Dr Leonie Pihama (Te Atiawa, Ngā Māhanga a Tairi, Ngāti Māhanga) from Auckland is the inaugural recipient of the Fulbright-Nga Pae o te Māramatanga Senior Scholar Award presented by Fulbright New Zealand and Nga Pae o te Māramatanga – New Zealand’s Māori Centre of Research Excellence. Dr Pihama is Director of her own independent research company, Māori And Indigenous Analysis(MAIA) Ltd. She will spend five months at the University of Washington in Seattle researching impacts of historical and intergenerational trauma on the health and wellbeing of colonised indigenous peoples. While in Seattle she will work alongside Native American scholars including Dr Karina Walters, Director of the University of Washington’s Indigenous Wellness Research Institute and a member of the Choctaw Nation of Oklahoma, who herself visited New Zealand as a Fulbright Scholar in 2008.

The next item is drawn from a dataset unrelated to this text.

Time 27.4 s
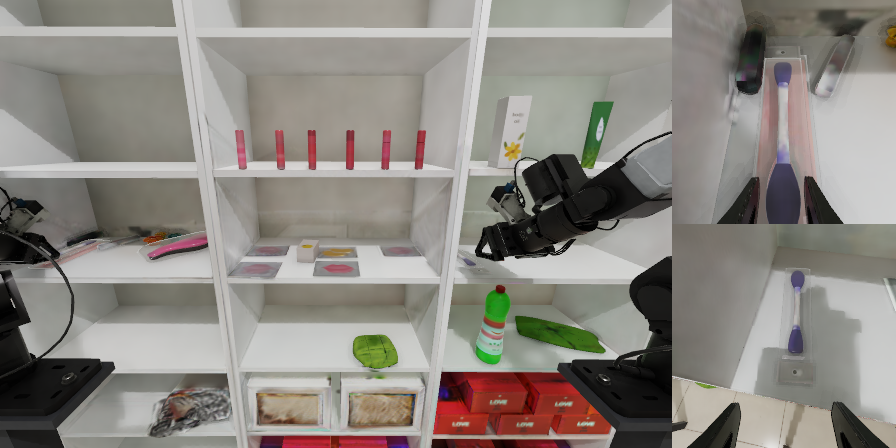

Another Māori researcher, Dr Chellie Spiller (Ngāti Kahungungu) from AUT University, has been selected for one of five 2011 Fulbright New Zealand Senior Scholar Awards. She will spend four months at Harvard University in Cambridge, Massachusetts expanding upon her doctoral research into how Māori businesses work to create spiritual, cultural, social, environmental and economic well-being. She intends comparing successful Native American businesses to Māori examples in a book documenting case studies of indigenous business models which go beyond the limited dimensions of financial profit-making to deliver wealth not just in material terms, but as defined in the original meaning of the old English word “welth” – to be well.
ENDS
Fulbright New Zealand was established in 1948 to promote mutual understanding through educational and cultural exchanges between New Zealand and the United States of America. The Fulbright programme offers a range of prestigious awards for New Zealand and American graduate students, academics, artists and professionals to study, research and teach in each other’s countries. Fulbright New Zealand offers over 70 exchange awards each year – half to students and half to scholars – and more than 1,400 New Zealanders and 1,100 Americans have benefited from a Fulbright award to date. The programme is mainly funded by the US and New Zealand governments with additional funding from award sponsors, private philanthropists and alumni donors.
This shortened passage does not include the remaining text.